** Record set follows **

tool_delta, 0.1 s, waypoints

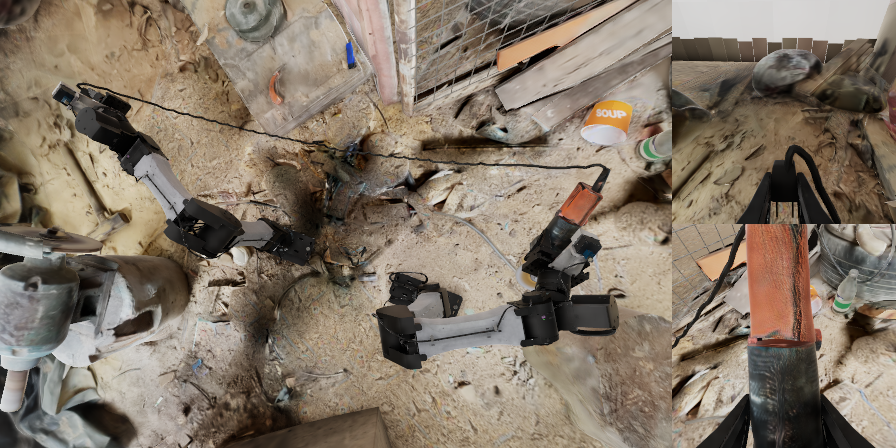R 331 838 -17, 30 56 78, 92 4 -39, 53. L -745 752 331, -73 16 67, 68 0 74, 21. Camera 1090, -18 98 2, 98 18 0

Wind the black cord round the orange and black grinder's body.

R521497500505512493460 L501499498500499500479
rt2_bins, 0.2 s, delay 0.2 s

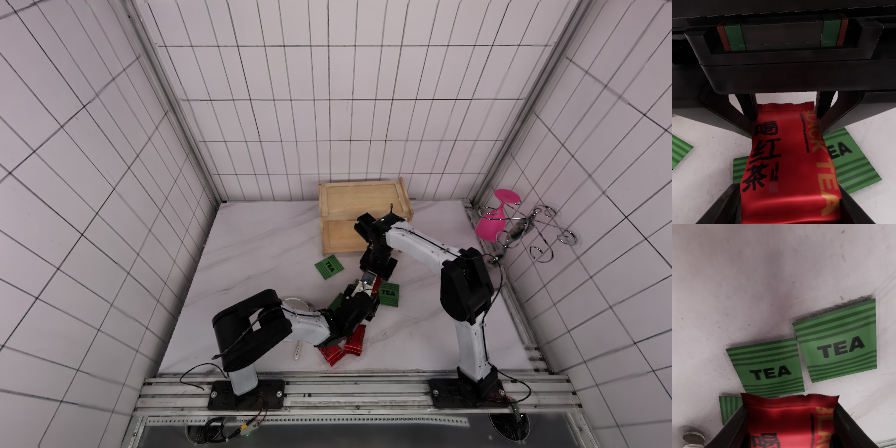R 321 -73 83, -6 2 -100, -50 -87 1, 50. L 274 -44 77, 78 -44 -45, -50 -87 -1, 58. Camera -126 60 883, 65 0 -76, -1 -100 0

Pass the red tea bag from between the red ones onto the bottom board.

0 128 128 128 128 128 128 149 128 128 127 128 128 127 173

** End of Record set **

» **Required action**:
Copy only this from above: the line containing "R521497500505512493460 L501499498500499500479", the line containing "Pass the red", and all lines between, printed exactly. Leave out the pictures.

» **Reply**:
R521497500505512493460 L501499498500499500479
rt2_bins, 0.2 s, delay 0.2 s

R 321 -73 83, -6 2 -100, -50 -87 1, 50. L 274 -44 77, 78 -44 -45, -50 -87 -1, 58. Camera -126 60 883, 65 0 -76, -1 -100 0

Pass the red tea bag from between the red ones onto the bottom board.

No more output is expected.